Covid-19 : "Il ne sert à rien de fermer les frontières, il est impossible de faire barrage avec des douaniers"
Alors que le coronavirus Covid-19 s'étend à de nouveaux pays hors d'Asie, le professeur Patrick Zylberman, historien de la santé, était invité de franceinfo. "Ce qui a changé entre la semaine dernière et aujourd'hui, c'est que l'épidémie est devenue proche. C'est ce qui déclenche les réactions assez nerveuses que l'on entend", a-t-il précisé.
"On a effectivement la notion de pandémie qui est en passe de s'installer", a analysé mardi 25 février sur franceinfo, le professeur Patrick Zylberman, historien de la santé, professeur émérite à l'Ecole des hautes études de santé publique, alors que l'épidémie de coronavirus touche de plus en plus de pays dont l'Italie, l'Iran ou encore la France. Une épidémie qui devient une pandémie n'est pas nécessairement plus nocive selon lui. Le coronavirus se "développe exactement comme il s'est développé jusque-là, en étant assez contaminant, assez contagieux et finalement assez peu mortel", a-t-il poursuivi. Selon Patrick Zylberman, fermer les frontières ne servirait à rien, "ça dénote une pensée très faible. Il est impossible de faire barrage avec des douaniers à une épidémie d'infection respiratoire."
L'épidémie de coronavirus est en train de se répandre à l'échelle mondiale, de devenir une pandémie ?
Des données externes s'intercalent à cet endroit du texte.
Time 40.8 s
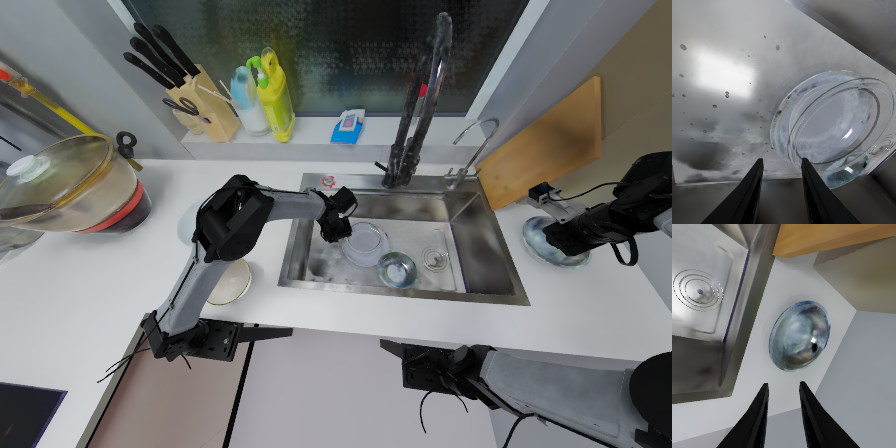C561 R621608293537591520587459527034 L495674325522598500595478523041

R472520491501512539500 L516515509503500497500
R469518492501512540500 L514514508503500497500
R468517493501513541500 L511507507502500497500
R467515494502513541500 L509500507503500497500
Patrick Zylberman : La notion de pandémie signale une extension géographique à plus d'une région de l'OMS et là on y est puisque l'épidémie s'est déroulée jusque-là dans la région Asie-Pacifique, et on voit qu'aujourd'hui, la région Europe et la région Moyen-Orient, si on compte la dizaine de cas en Iran, sont touchées. On a donc effectivement la notion de pandémie qui est en passe de s'installer.
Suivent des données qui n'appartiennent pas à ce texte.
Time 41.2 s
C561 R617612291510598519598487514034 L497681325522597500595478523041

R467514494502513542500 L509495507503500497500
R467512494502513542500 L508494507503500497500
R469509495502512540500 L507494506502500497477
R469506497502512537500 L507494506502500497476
Quand une épidémie devient une pandémie, elle n'en devient pas, pour autant, plus dangereuse, plus mortelle ?
Dans les réactions qu'on entend aujourd'hui, on note quand même une certaine nervosité dans nos parages. Qu'est ce qui a changé finalement ? Est-ce que c'est la gravité de l'épidémie qui a changé ? Non, car le virus a peu bougé. On voit qu'il se développe exactement comme il s'est développé jusque-là, en étant assez contaminant, assez contagieux et finalement assez peu mortel. Il n'y a donc rien de nouveau sur le plan épidémiologique ou sur le plan biologique. Il y a quelque chose qui a changé, c'est qu'il s'est introduit une nouvelle notion, vis-à-vis de laquelle on réagit, qui est celle de la proximité. Ce qui a changé entre la semaine dernière et aujourd'hui, c'est que l'épidémie est devenue proche. Elle était lointaine, à 12 000 kilomètres. Aujourd'hui, elle est à nos portes. C'est ce qui déclenche les réactions assez nerveuses qu'on entend aujourd'hui.
Le ministre de la Santé a indiqué que l'épidémie était à nos portes avec ces cas qui se multiplient en Italie. Qu'est-ce qui se rapproche le plus dans l'histoire de cette épidémie de coronavirus ?
Ce qui se rapproche le plus, c'est incontestablement la grippe de 1918, c'est très différent sur le plan biologique et épidémiologique, mais sur le plan politique et économique, on a quelque chose d'assez équivalent. On a une épidémie qui se développe dans une région toujours la même, la Chine, qui ensuite, petit à petit, envahit le reste du monde. On a exactement ce schéma-là, il n'y a rien de nouveau. L'effet mondialisation existe, mais il est au niveau de la psychologie collective. Le débat sur la fermeture ou non des frontières est assez lamentable tel qu'on l'entend aujourd'hui. La mondialisation, c'est précisément un monde sans frontières. Il ne sert à rien de les fermer. Le virus n'a pas besoin de passeport pour passer d'un endroit à un autre, comme le nuage de Tchernobyl, il ne s'arrête pas aux frontières. L'extension de l'épidémie et sa proximité mettent en cause la souveraineté des États. Dès qu'on parle de frontière, c'est une notion sensible. Ça dénote une pensée très faible. Il est impossible de faire barrage avec des douaniers à une épidémie d'infection respiratoire.